Cuba – unlike neighbors long wracked by the drug trade and its violence – has one of the lowest drug-use and homicide rates in the Western Hemisphere, but national drug experts are debating how to adapt the country’s strategy to new challenges.  The debate is taking place amid positive evaluations by the Cuban government, the U.S. State Department, and others that indicate rates of illicit drug consumption, production, and retail in Cuba have been negligible, while reliable anecdotal information suggests a rise in drug use and transit as the country opens its doors to foreign trade, travel, and allows emergence of a domestic private sector.

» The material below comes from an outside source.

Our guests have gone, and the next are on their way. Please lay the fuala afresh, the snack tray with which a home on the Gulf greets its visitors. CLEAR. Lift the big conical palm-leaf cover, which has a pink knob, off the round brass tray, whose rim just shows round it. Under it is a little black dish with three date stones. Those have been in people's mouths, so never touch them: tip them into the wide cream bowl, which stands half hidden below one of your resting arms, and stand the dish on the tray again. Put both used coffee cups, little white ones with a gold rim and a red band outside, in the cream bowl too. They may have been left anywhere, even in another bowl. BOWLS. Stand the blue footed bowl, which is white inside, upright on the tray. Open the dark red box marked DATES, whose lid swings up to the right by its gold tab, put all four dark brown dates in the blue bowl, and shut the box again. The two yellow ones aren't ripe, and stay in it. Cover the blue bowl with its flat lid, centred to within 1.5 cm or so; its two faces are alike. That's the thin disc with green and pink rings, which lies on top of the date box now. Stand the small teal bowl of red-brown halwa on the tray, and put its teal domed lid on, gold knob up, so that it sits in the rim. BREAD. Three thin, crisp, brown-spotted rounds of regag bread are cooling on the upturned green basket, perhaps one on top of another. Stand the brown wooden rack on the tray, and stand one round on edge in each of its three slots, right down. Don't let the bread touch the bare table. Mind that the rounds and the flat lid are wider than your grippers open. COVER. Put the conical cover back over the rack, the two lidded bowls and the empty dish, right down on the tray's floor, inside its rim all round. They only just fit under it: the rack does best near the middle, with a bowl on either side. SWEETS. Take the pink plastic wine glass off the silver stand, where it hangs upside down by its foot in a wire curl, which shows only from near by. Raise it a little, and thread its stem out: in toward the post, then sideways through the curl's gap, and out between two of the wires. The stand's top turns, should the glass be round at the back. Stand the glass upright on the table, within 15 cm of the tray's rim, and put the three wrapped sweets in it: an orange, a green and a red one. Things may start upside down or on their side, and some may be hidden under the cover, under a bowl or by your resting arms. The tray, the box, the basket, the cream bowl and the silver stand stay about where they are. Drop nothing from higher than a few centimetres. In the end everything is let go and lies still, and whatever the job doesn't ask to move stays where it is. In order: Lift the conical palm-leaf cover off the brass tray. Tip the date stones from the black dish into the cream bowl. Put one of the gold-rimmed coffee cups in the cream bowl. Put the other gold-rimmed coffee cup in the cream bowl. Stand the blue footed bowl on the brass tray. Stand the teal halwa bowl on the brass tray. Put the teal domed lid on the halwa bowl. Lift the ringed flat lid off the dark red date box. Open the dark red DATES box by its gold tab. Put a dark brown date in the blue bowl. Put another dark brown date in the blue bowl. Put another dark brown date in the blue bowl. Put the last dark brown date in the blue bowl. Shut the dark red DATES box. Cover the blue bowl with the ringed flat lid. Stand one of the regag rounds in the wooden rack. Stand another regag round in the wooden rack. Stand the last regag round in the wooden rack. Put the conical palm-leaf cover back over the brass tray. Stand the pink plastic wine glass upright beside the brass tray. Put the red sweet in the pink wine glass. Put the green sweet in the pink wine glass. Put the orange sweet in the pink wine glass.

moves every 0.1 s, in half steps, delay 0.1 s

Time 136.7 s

  • Cuba credits its success to a comprehensive approach that includes confrontation, collaboration, prevention, and treatment. In conversation with U.S. drug enforcement counterparts, Cubans emphasize tough-on-drugs policies, including sanctions for drug possession, production, and trafficking, and to the effectiveness of the anti-drug police force, interdiction operations, and some 40 bilateral counternarcotics agreements.  To other partners, they stress multi-sector, humanistic prevention and treatment efforts directed by the Comisión Nacional de Drogas (CND).  The CND coordinates national health, education, justice, and community sectors to prevent and delay the initiation of drug use – and to treat it as a public health issue when it does occur.  Even though drug possession is a crime, the diversion of illicit drug users from the criminal justice system to health clinics has been an important element of national strategy.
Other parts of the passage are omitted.